Source instance (3SAT):
Variables: x_1, x_2, x_3, x_4, x_5
Clauses:

  • C_1 = (x_1 ∨ x_2 ∨ ¬x_3)
  • C_2 = (¬x_1 ∨ x_3 ∨ x_4)
  • C_3 = (x_2 ∨ ¬x_4 ∨ x_5)
  • C_4 = (¬x_2 ∨ ¬x_3 ∨ ¬x_5)
  • C_5 = (x_1 ∨ x_4 ∨ x_5)

n = 5 variables, k = 5 clauses.

Satisfying assignment: x_1 = T, x_2 = T, x_3 = F, x_4 = T, x_5 = F.

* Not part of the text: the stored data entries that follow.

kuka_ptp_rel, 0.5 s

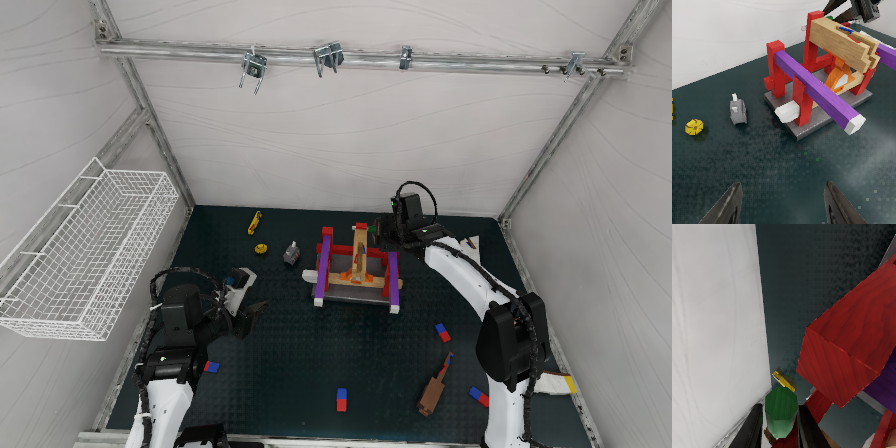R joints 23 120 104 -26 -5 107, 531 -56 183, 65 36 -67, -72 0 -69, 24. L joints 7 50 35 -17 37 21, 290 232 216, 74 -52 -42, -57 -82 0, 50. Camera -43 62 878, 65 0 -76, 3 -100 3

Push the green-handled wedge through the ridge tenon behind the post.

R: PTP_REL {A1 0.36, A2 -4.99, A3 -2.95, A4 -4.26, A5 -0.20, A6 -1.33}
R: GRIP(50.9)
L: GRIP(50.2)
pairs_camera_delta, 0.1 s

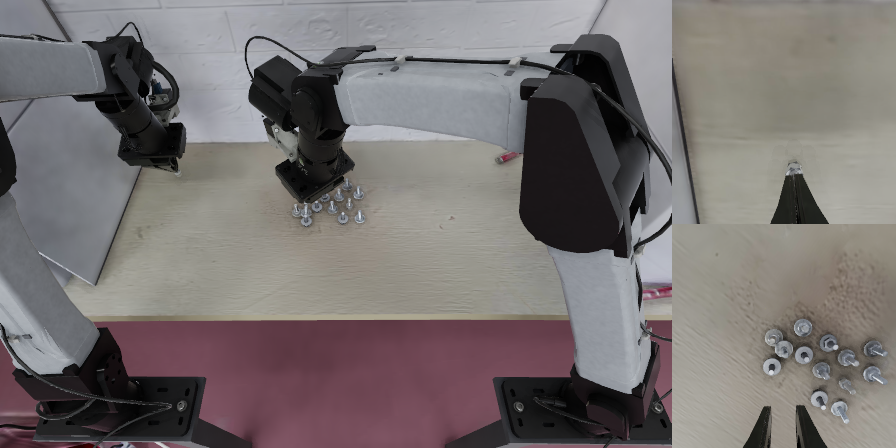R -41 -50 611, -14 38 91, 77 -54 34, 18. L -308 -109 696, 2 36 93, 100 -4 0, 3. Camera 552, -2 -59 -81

Constructed PRECEDENCE CONSTRAINED SCHEDULING instance (simplified):

  • 10 literal tasks: t_{x1}, t_{¬x1}, t_{x2}, t_{¬x2}, t_{x3}, t_{¬x3}, t_{x4}, t_{¬x4}, t_{x5}, t_{¬x5}
  • 5 clause chains, each of length D − 1
  • D = 6 (= k + 1), m = 10 (= n + k)
  • Each variable pair has precedence: t_{xi} < t_{¬xi} or vice versa (forming a 2-chain)
  • Each clause chain's first task depends on the 3 corresponding literal tasks

Schedule (time slot assignments):

Time slot Tasks scheduled (up to m = 10 processors)
1 t_{x1}, t_{x2}, t_{¬x3}, t_{x4}, t_{¬x5} (TRUE literals)
2 t_{¬x1}, t_{¬x2}, t_{x3}, t_{¬x4}, t_{x5}, clause chain heads c1_1, c2_1, c3_1, c4_1, c5_1
3–6 Remaining clause chain tasks

All clause chains can start at slot 2 because each clause has at least one TRUE literal in slot 1 ✓
Total tasks fit within m = 10 processors per slot ✓
All tasks complete by deadline D = 6 ✓

Solution extraction:
x_1 = T (t_{x1} in slot 1), x_2 = T (t_{x2} in slot 1), x_3 = F (t_{¬x3} in slot 1), x_4 = T (t_{x4} in slot 1), x_5 = F (t_{¬x5} in slot 1).
Verification: C_1 = T∨T∨T ✓, C_2 = F∨T∨T ✓, C_3 = T∨F∨F — need to check: x_2=T ✓, so C_3 satisfied ✓, C_4 = F∨T∨T ✓, C_5 = T∨T∨F ✓.

References

  • [Ullman, 1975]: [Ullman1975] Jeffrey D. Ullman (1975). "{NP}-complete scheduling problems". Journal of Computer and System Sciences 10, pp. 384–393.
  • [Lenstra and Rinnooy Kan, 1978a]: [Lenstra1978a] Jan K. Lenstra and A. H. G. Rinnooy Kan (1978). "Complexity of scheduling under precedence constraints". Operations Research 26, pp. 22–35.
  • [Coffman and Graham, 1972]: [Coffman1972] E. G. Coffman, Jr and R. L. Graham (1972). "Optimal scheduling for two-processor systems". Acta Informatica 1, pp. 200–213.
  • [Hu, 1961]: [Hu1961] Te C. Hu (1961). "Parallel sequencing and assembly line problems". Operations Research 9, pp. 841–848.
  • [Papadimitriou and Yannakakis, 1978b]: [Papadimitriou1978f] Christos H. Papadimitriou and M. Yannakakis (1978). "On the complexity of minimum spanning tree problems".
  • [Goyal, 1976]: [Goyal1976] D. K. Goyal (1976). "Scheduling processor bound systems". Computer Science Department, Washington State University.